做這一行的人,不得不小心謹慎。越是緊急的事情越不能靠發短信解釋。畢竟手機是個危險的東西,白楚喬一口氣給齊謹林打了七八個電話沒人接,除了需要擔心齊謹林是主觀上想要玩失蹤之外,還要做好齊謹林手機被盜的心理準備。萬一白楚喬一條短信發過去,結果被有心人一口氣同時知道季柏遙車禍和齊謹林同性戀的消息,那麻煩就不是三言兩語解釋得清的了。
按照工作進程,齊謹林昨晚本來是應該在何夕的工作室錄音的。齊謹林的手機一直打不通,那白楚喬自然就要往何夕的工作室打了。奈何何夕早早的鎖了工作室跟齊謹林去了酒吧,手機一直處于關機狀態,因此白楚喬多方打探的結果就只有凌晨時何夕提前讓錄音棚的所有人下了班,然後親自帶著齊謹林私奔了而已。

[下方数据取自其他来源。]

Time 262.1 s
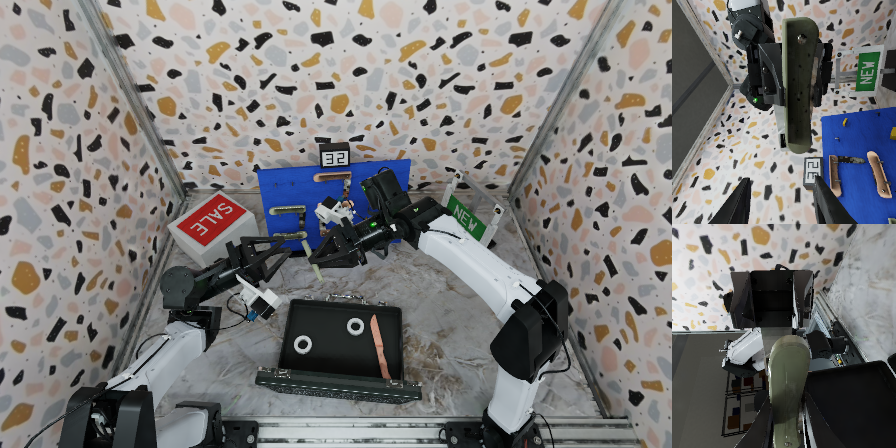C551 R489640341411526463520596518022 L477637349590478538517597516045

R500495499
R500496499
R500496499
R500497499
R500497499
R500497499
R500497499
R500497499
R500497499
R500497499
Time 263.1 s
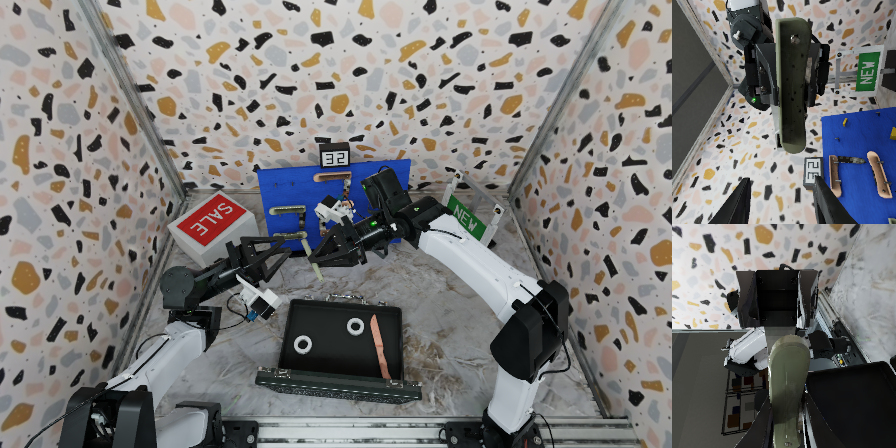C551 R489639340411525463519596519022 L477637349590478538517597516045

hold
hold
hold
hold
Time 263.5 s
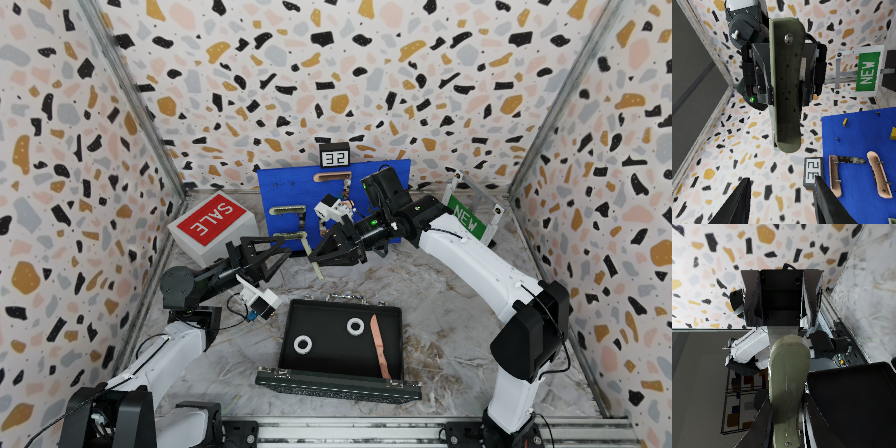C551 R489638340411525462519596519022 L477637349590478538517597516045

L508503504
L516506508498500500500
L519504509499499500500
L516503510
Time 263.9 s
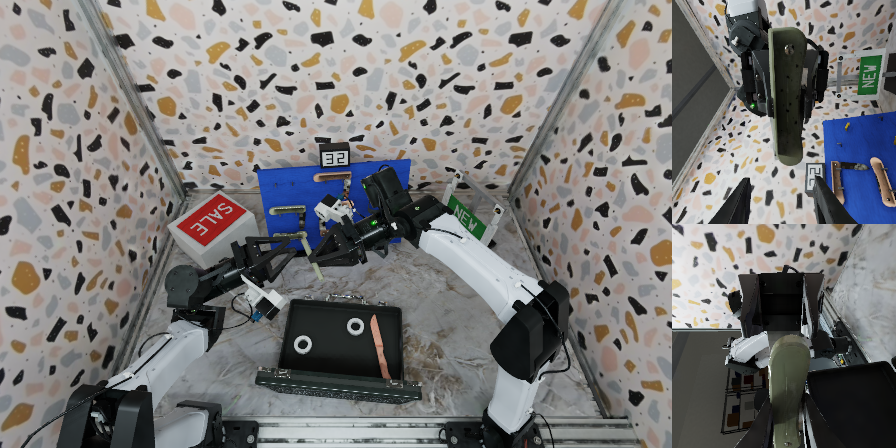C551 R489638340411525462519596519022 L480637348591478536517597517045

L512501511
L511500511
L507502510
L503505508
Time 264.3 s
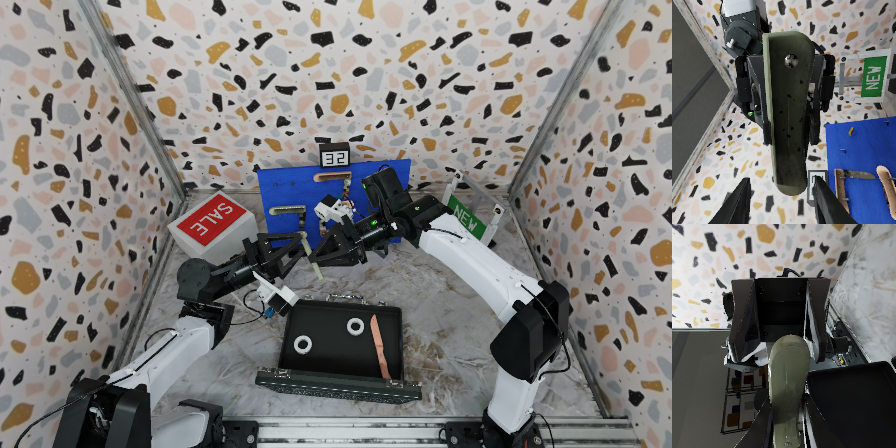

本白楚喬還有些咸吃蘿卜淡操心的意思,想要告訴齊謹林季柏遙出了車禍的消息。可一听齊謹林原來已經第一時間跟何夕泡吧去了,白楚喬也就覺得季柏遙車禍這件事已經無需贅述。畢竟雖然車被撞了,但季柏遙本人還是毫發無損的。既然不是什麼大事,那麼兩個人冷戰了這麼長時間,現在齊謹林又貌似跟何夕打得火熱,白楚喬也自然不會做多余的事情。
于是就這麼把事情掠過去不提了。
本該是個解釋的機會。
翻看了半天也沒在自己的手機里看見什麼有用的消息,齊謹林打著呵欠給白楚喬回電話。白大經紀熬了一夜沒睡,四處張羅著給車禍的事情收拾爛攤子,此時已經顧不上再訓斥齊謹林了。無意間在季柏遙面前說起齊謹林跟何夕去了酒吧,季柏遙便特地對白楚喬囑咐別讓齊謹林知道撞車的事情。因此白大經紀雖然不明就里,但也還是照做了。
就這樣,電話里的齊謹林沒察覺任何事。
托了白大經紀的人脈,撞車的小插曲,就這樣悄無聲息的被壓下去了。
齊謹林最終也還是沒機會明白那條短信的來源,季柏遙也不知道那是何夕的無心插柳。
還是那句話,與其說是誤會,不如說是緣分。